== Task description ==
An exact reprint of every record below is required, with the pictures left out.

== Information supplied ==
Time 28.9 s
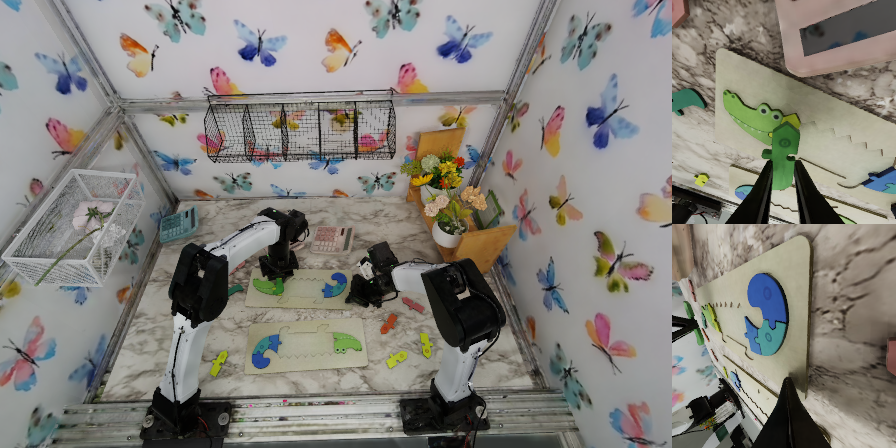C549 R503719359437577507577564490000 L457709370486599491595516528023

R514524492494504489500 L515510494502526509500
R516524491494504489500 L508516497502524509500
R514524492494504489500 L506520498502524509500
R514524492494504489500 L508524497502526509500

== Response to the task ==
Time 28.9 s
C549 R503719359437577507577564490000 L457709370486599491595516528023

R514524492494504489500 L515510494502526509500
R516524491494504489500 L508516497502524509500
R514524492494504489500 L506520498502524509500
R514524492494504489500 L508524497502526509500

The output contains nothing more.